韦氏拉着她同胞的弟弟,期期艾艾地开口:“那三哥叫什么?”
韦姐姐顿了一顿:“师太们怎么有这样闲心,一个个把名字起过去?”她还告诉韦氏一件事:“入冬了,大家伙都说相公身上冷,你去给他暖床吧。”
韦氏是很漂亮的,这种漂亮淹没在东京城的鲜花锦簇里,可在丹阳,她美得出奇。
赵熹不满了,他打断母亲,直觉告诉他,除了父亲,母亲不该和任何别的男人躺在一张床上,暖床的意思简直不言自明,更何况:“可前面不是才说苏相公的孙女都要出嫁了吗?”
韦氏说:“是呀,他七十四岁,我十四岁。”
她说话平平淡淡的,脸上也没有什么波澜,赵熹却好像第一次认识母亲那样,过了半天,他开口问:“这个苏相公是谁?”
第一时间,他又想要故技重施,就像今天在父亲面前说颜子货色那样,这件事情是不能让别人,尤其是他的父亲知道的。
可要怎么办才能让这些人都闭住嘴、不说话呢?
母亲又为什么要告诉他?难道这些事情不应该烂着么?
韦氏没有回答他,而是继续说下去。
那天她洗了个澡,换了身新的红袄子,香喷喷地来到了一张大床上,她睡在床尾,盖着被子,把被子暖得很热乎,那是一条很好的被子,好的被子只需要一点体温就可以生出热度,不像柳絮,也不像纸头,这些东西冬天盖在身上是暖不热的。
过了一会儿,她见到了苏相公。
赵熹屏住了呼吸,韦氏今年大概有三十岁了,但那会儿她还是一个小姑娘,想着自己过去的样子,她都发笑:“我迷迷糊糊的时候,苏相公来了,他站在床前,别人给他脱衣服、帽子,我看到他的头顶疏疏落落的头发……”
他那样老。
在来之前,无数人和她说,只要给苏相公暖床,就有好吃的、好喝的还有好穿的,如果能给苏相公生下一个孩子——苏相公是韦氏见过最大的官,他是宰相,当然还有别的一大堆什么官衔,他见过仁宗、英宗、神宗三代皇帝,甚至见过当今天子——就是后来的哲宗皇帝,她不怕他老,可,老天爷,他都七十多岁了,还能生孩子吗?
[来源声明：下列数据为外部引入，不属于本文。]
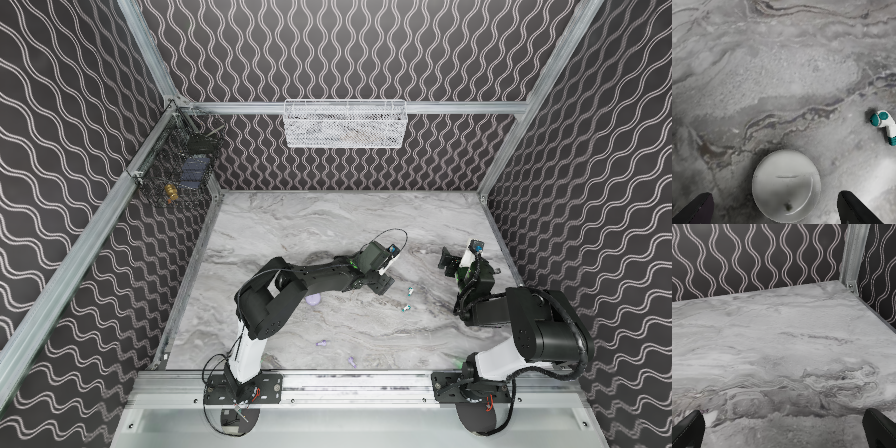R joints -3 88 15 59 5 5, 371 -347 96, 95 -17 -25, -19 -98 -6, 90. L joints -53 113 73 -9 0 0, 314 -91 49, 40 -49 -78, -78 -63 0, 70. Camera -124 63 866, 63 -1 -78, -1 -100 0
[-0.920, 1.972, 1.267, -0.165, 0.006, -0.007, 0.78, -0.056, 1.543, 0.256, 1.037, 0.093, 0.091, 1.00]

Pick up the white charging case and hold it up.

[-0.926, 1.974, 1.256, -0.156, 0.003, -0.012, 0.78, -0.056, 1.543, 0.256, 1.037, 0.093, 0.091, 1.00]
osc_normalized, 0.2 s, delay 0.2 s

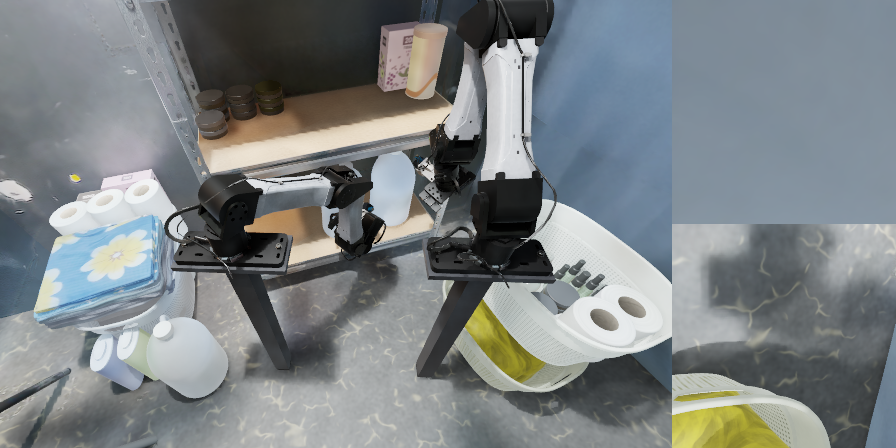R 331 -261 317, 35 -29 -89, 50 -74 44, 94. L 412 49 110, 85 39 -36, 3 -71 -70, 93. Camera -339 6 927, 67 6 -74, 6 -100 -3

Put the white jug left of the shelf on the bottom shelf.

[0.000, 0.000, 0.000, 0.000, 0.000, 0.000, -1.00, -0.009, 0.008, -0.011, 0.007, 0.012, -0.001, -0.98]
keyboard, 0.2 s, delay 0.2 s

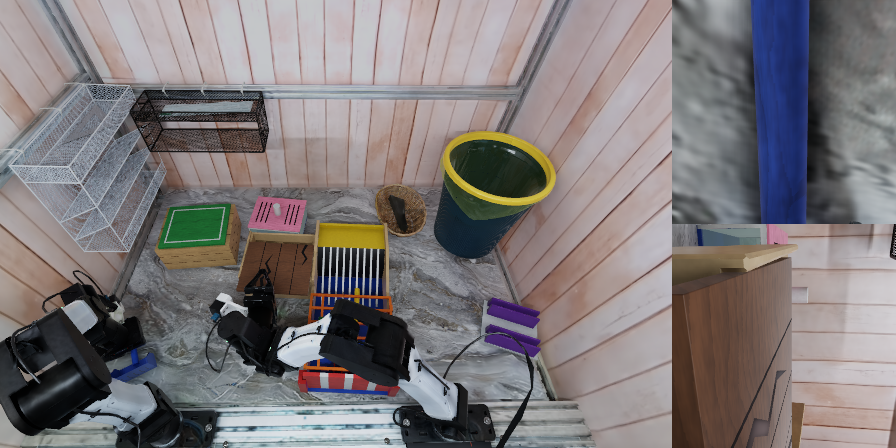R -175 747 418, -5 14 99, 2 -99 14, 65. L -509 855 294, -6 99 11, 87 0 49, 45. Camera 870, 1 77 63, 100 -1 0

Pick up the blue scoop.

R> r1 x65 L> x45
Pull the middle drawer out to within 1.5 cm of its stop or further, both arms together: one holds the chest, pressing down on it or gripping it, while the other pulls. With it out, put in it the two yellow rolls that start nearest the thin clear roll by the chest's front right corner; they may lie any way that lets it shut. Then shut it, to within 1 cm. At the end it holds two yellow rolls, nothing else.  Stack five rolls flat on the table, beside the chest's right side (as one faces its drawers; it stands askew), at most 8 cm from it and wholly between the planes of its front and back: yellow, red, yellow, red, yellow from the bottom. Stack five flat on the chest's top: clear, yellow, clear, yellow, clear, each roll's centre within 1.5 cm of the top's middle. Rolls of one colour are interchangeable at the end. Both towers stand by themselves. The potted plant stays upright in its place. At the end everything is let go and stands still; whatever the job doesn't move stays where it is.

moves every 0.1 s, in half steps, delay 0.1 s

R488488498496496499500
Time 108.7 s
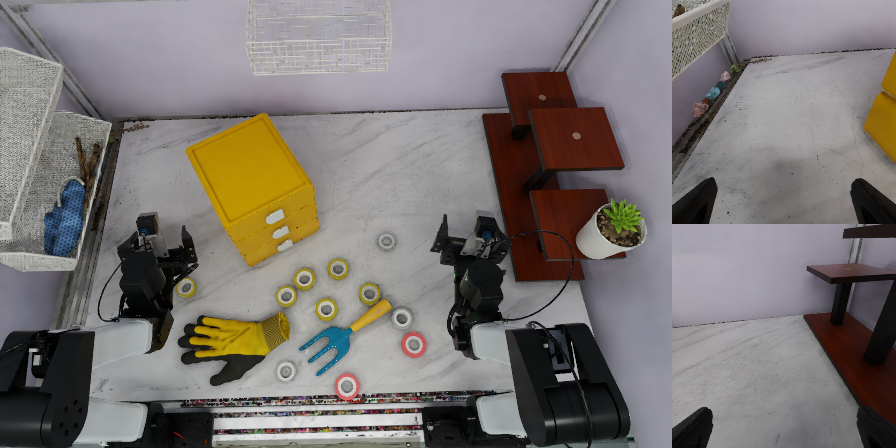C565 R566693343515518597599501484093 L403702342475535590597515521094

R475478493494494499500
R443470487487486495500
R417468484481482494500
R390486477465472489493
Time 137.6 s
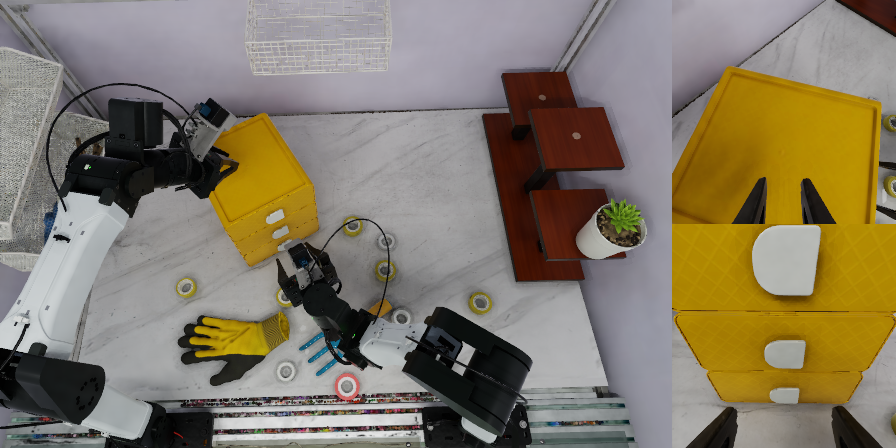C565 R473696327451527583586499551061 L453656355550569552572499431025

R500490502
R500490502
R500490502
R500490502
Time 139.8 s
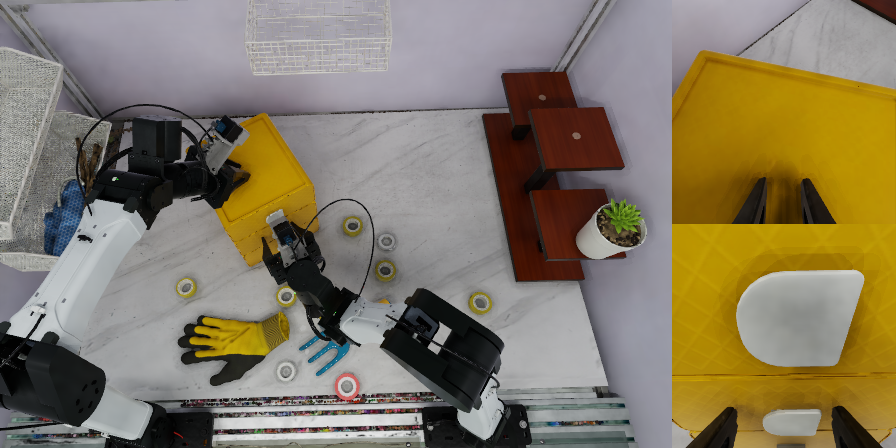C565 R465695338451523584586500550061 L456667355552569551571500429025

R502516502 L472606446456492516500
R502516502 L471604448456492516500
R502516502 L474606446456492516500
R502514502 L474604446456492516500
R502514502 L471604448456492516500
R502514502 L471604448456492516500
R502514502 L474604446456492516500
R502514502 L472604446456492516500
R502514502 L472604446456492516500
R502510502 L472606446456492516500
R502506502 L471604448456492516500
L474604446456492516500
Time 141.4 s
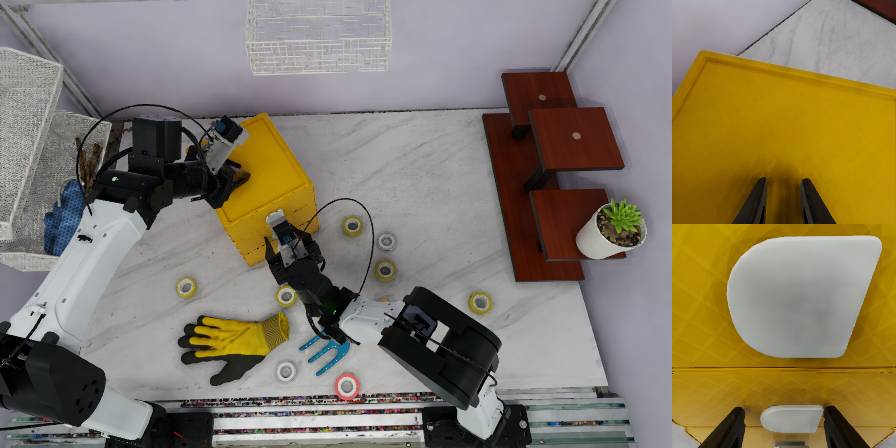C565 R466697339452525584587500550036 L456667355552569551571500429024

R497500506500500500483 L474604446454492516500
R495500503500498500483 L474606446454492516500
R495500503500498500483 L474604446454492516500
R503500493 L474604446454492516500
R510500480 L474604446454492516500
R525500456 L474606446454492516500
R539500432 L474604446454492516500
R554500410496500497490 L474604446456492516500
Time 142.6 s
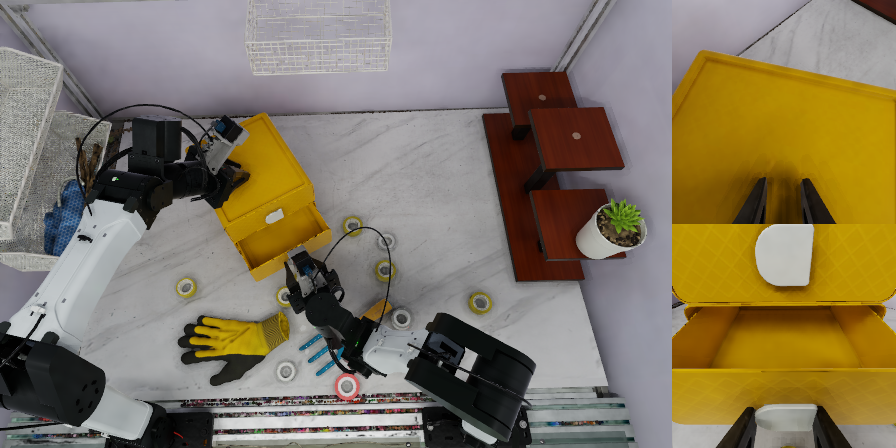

“即使是在后宫,生不了孩子,也是没有位份的,更不要说寻常人家。我想,要是我生不了孩子,就只能给他暖床,等他死了,我要么做尼姑,要么被赶出去,要么去配给什么小厮,要是能生下孩子,有了奶,府里又有哥姐出生,就能去做奶子老妈,为了一直做奶妈,就得不断生孩子,饿死自己的孩子,我不要自己的孩子受苦。”
韦氏说:“所以,九哥,姐姐不愿意给他睡。”
什么奶妈、小厮,赵熹一个也没听过,原来有了小孩才会有奶,但这话接的很快:“你当然不该愿意!”
所有人都说韦氏长得不好看,赵熹见过他父亲许多嫔妃,的确承认,在其中,母亲不是最出挑的,可她也那么美——赵熹用小手抚摸过母亲光滑的脸颊,这上面竟然看不出一丝曾经的窘迫:“他这么老,你这么小,凭什么?”